5) Duncan has been very transparent in his office of a king & he is virtuous; his killing would invite divine retribution.

6) Macbeth finds no reason to kill Duncan except for his own 'vaulting ambition'.

Let us now examine some of his late responses in ACT 5 when he is a 'tyrant', deserted by his nobles, and strongly opposed by Macduff, Malcolm and others:

a) " I have liv'd long enough: my way of life

Is fall'n into the sear, the yellow leaf:

And that which should accompany old age'

As honour, love, obedience, troops of friends,

I must not look to have........." (act5 sc.3)

Macbeth is tired of his life, as if living on extra time; he knows the autumnal degeneration having set in, and admits that he does not deserve what a good old man hopes to get. He is pitiable, but still self-respecting.

b)  " I have almost forgot the taste of fears.

The time has been, my senses would have cool'd

To hear a night-shriek, and my fell of hair

Would at a dismal treatise rouse and stir

As life were in 't. I have supp'd full with horrors. (V.v)

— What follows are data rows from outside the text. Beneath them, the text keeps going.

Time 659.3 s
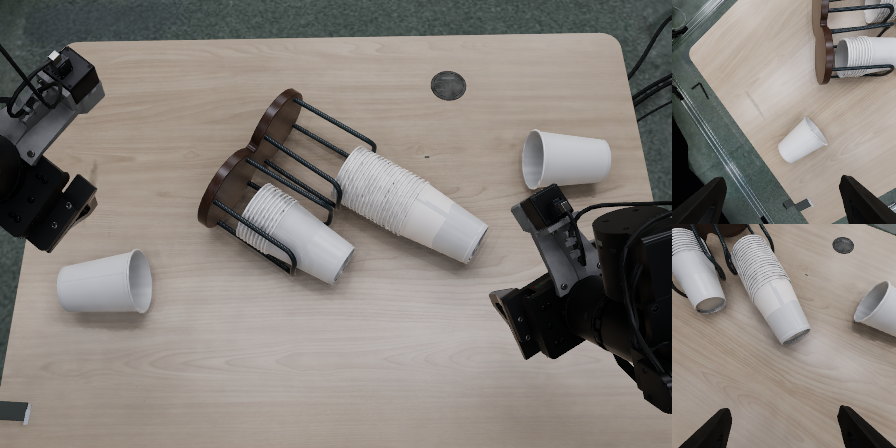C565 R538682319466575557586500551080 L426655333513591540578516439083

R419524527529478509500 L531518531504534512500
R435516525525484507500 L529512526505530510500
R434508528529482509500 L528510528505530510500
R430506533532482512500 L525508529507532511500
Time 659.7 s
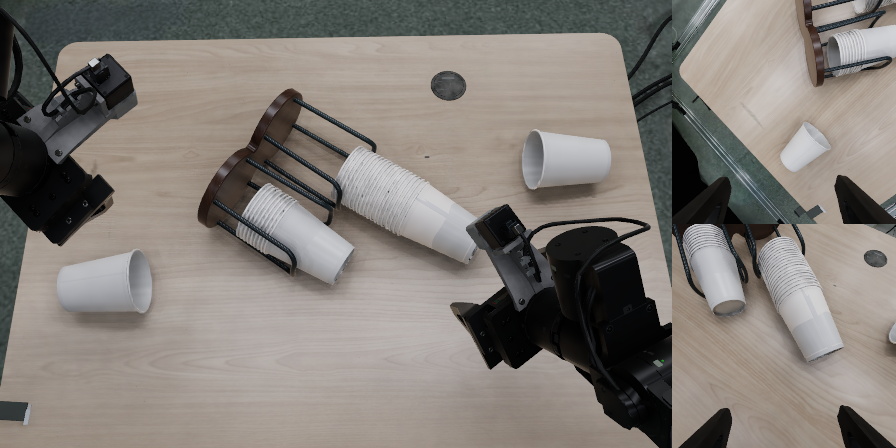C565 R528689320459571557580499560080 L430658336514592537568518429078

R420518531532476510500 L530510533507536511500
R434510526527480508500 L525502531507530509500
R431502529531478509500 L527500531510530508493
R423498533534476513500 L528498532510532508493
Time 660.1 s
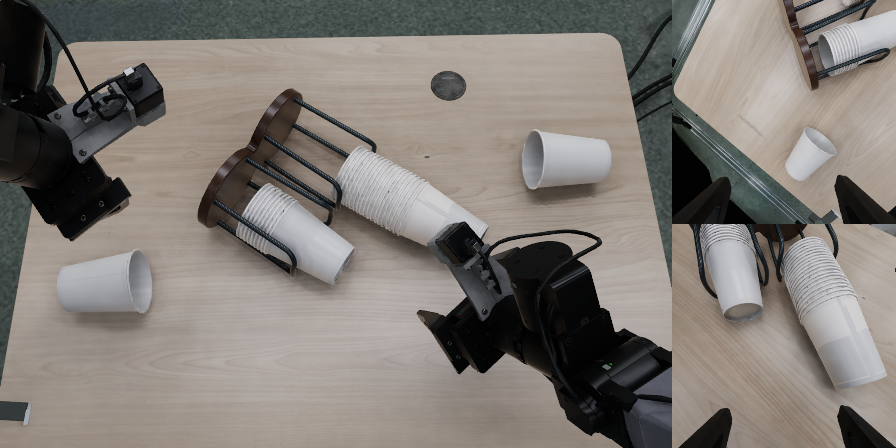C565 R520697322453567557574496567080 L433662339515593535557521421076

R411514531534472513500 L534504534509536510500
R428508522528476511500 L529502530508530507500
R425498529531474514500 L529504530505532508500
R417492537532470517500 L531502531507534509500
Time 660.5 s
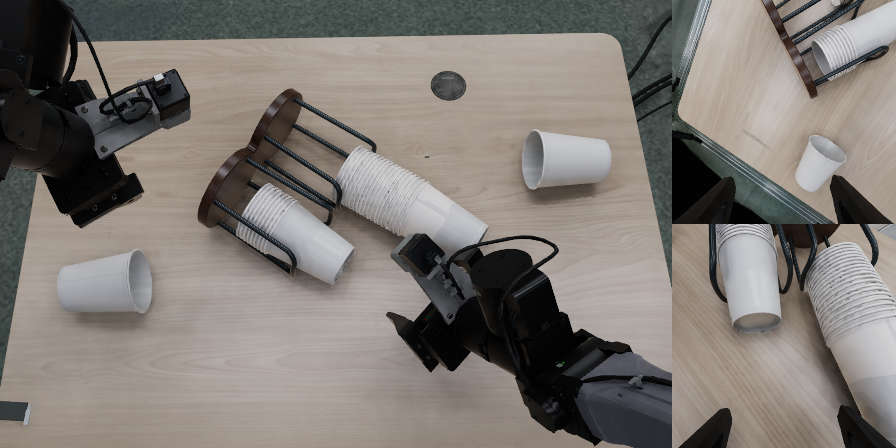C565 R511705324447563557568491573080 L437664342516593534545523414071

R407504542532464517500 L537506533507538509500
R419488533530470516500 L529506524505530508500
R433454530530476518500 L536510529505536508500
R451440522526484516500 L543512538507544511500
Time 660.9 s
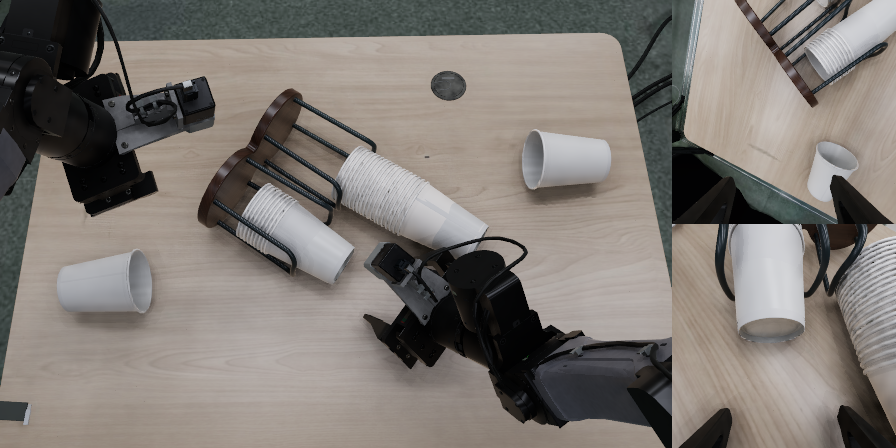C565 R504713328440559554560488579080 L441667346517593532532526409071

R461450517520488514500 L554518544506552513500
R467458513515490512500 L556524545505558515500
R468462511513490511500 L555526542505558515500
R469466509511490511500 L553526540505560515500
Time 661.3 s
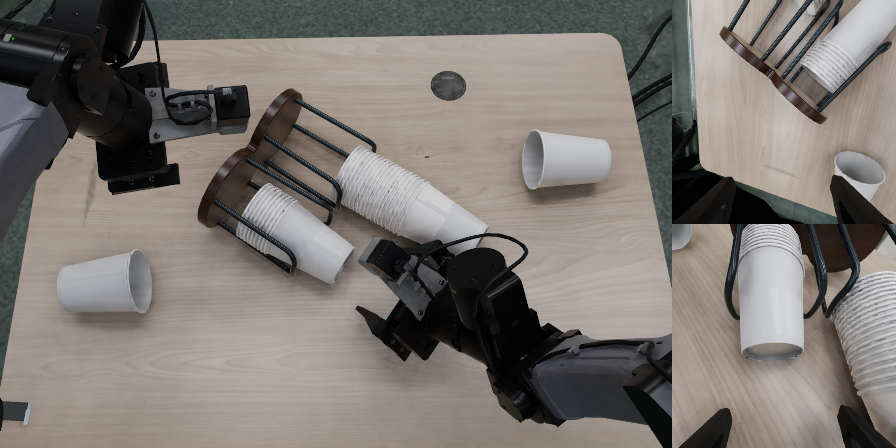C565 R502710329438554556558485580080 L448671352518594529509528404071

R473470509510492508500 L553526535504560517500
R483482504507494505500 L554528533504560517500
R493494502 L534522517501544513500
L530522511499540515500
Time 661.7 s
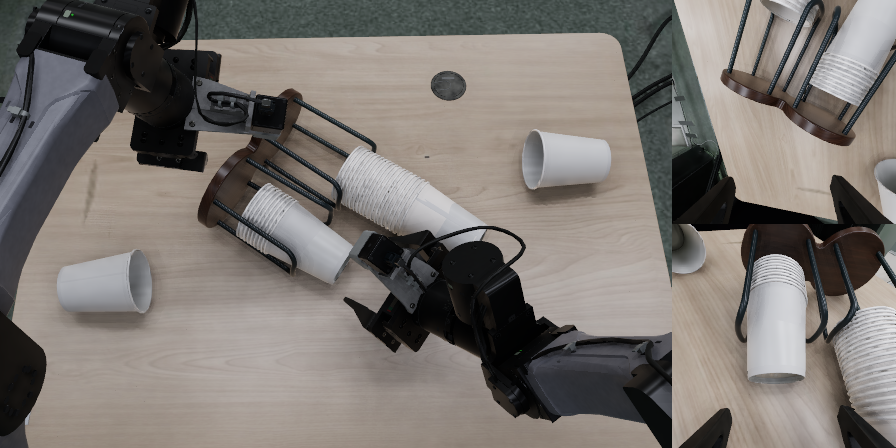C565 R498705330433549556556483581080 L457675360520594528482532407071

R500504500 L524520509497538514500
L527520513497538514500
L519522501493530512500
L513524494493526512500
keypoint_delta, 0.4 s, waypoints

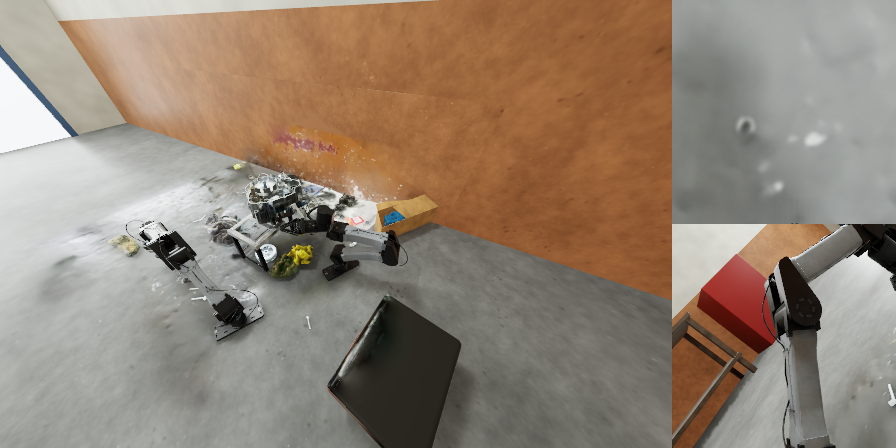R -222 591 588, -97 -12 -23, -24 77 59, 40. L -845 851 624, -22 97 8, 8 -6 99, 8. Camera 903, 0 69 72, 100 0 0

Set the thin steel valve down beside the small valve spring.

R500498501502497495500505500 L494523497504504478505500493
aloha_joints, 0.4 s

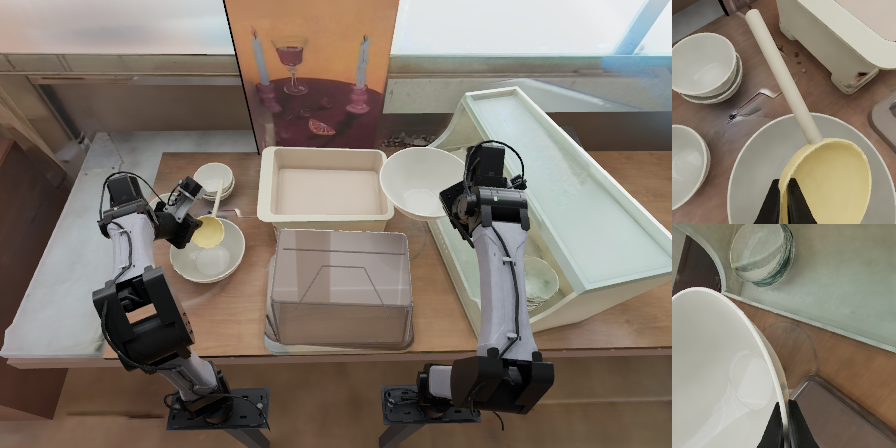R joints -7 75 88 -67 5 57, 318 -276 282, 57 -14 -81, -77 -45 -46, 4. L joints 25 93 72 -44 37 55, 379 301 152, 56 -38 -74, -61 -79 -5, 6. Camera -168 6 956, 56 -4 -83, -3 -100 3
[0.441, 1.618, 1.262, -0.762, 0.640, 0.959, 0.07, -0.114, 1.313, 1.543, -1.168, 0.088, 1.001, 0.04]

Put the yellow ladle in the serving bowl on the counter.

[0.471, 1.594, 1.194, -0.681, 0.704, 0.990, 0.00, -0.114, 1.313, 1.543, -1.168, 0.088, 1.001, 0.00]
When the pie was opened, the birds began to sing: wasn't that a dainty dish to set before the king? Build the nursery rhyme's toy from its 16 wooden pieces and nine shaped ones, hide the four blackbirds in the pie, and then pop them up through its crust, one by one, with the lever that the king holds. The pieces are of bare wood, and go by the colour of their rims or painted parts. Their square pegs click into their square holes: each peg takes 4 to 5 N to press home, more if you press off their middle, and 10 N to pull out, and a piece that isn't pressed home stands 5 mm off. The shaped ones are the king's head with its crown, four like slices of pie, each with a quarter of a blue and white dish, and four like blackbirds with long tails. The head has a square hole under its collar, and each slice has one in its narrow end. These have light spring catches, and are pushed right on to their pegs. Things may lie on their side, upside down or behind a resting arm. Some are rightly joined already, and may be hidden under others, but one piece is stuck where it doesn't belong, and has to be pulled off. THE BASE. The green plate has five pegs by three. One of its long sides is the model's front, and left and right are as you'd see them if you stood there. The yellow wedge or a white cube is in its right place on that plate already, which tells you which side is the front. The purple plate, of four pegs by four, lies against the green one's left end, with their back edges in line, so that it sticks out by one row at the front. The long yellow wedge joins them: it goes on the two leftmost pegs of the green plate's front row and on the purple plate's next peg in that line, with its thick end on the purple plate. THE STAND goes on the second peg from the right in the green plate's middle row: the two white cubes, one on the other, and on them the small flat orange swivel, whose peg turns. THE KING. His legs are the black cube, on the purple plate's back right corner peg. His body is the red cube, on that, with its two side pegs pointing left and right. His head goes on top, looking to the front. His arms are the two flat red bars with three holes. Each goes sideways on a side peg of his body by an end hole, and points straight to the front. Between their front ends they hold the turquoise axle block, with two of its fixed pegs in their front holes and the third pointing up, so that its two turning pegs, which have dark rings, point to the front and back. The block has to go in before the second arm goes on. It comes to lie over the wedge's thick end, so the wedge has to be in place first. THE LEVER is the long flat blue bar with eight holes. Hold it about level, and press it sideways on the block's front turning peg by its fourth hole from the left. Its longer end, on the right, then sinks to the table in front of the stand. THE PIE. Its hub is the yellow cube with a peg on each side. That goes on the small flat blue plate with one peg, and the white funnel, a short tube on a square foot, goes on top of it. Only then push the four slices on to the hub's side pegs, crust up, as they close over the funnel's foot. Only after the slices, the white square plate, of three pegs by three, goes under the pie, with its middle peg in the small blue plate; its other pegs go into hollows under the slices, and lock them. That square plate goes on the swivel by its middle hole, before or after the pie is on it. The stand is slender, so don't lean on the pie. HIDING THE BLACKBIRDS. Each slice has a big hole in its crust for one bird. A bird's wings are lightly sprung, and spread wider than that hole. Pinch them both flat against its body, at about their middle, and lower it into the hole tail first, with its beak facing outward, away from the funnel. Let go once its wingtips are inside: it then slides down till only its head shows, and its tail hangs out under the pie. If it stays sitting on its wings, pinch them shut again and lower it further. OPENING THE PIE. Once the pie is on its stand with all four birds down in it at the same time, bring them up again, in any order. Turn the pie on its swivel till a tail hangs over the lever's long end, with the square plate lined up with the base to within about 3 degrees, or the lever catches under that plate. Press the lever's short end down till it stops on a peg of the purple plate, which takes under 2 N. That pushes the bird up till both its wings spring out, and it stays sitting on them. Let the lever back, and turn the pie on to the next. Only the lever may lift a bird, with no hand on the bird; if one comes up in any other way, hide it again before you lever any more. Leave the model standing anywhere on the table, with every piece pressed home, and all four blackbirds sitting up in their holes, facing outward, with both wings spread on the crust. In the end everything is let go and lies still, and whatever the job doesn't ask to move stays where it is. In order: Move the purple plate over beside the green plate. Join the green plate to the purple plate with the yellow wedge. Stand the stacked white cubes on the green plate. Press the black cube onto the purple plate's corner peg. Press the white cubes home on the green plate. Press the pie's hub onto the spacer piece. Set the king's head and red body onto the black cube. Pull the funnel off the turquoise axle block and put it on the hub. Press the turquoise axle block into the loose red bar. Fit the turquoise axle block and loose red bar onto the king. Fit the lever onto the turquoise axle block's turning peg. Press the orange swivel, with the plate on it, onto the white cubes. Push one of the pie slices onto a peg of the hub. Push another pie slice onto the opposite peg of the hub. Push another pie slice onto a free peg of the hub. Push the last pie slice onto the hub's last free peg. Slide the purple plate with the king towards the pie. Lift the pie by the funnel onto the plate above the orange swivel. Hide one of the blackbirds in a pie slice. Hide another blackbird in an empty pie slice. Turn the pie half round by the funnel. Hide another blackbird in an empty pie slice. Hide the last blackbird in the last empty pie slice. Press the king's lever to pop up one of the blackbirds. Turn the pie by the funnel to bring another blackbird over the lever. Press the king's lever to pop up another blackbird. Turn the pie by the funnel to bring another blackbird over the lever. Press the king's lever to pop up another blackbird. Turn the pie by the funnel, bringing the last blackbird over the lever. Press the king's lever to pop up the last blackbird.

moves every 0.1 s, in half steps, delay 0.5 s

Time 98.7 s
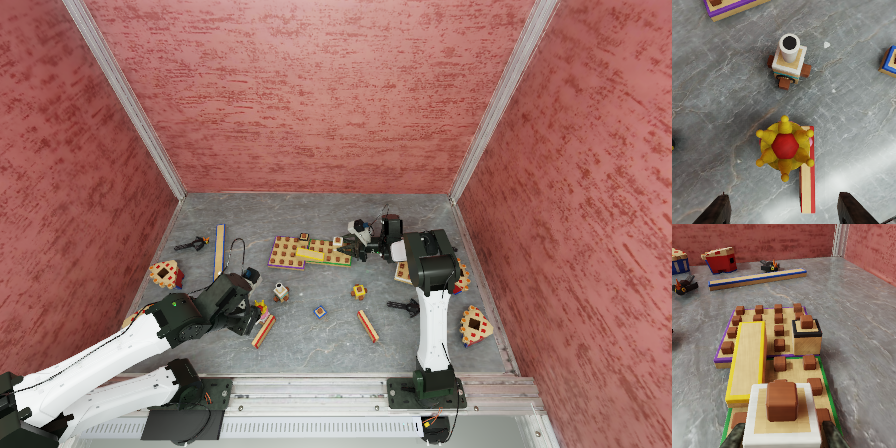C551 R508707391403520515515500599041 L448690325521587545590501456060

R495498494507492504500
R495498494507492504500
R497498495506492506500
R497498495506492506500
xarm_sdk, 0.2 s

Once again Macbeth is gloomy and introspective, looking back into the past & looking at his present anaesthetised state of mind.

c)  " To-morrow, and to-morrow, and to-morrow,

Creeps in this petty pace from day to day,

To the last syllable of recorded time;

And all our yesterdays have lighted fools

The way to dusty death. Out, out, brief candle!

Life's but a walking shadow, a poor player

That struts and frets his hour upon the stage

And then is heard no more; it is a tale

Told by an idiot, full of sound and fury,

Signifying nothing ".  (V.v)

The news of Lady Macbeth's death breeds in Macbeth a deep sense of melancholy pessimism, a sense of futility of human life and endeavour. He is more of an existentialist philosopher than a mere tyrant or a killer.

Soon Macbeth goes down to defeat and death, but not without some dignity and self-respect. He refuses to submit to Malcolm and agrees to fight Macduff till death though he realises how the 'juggling fiends' have worked for his undoing.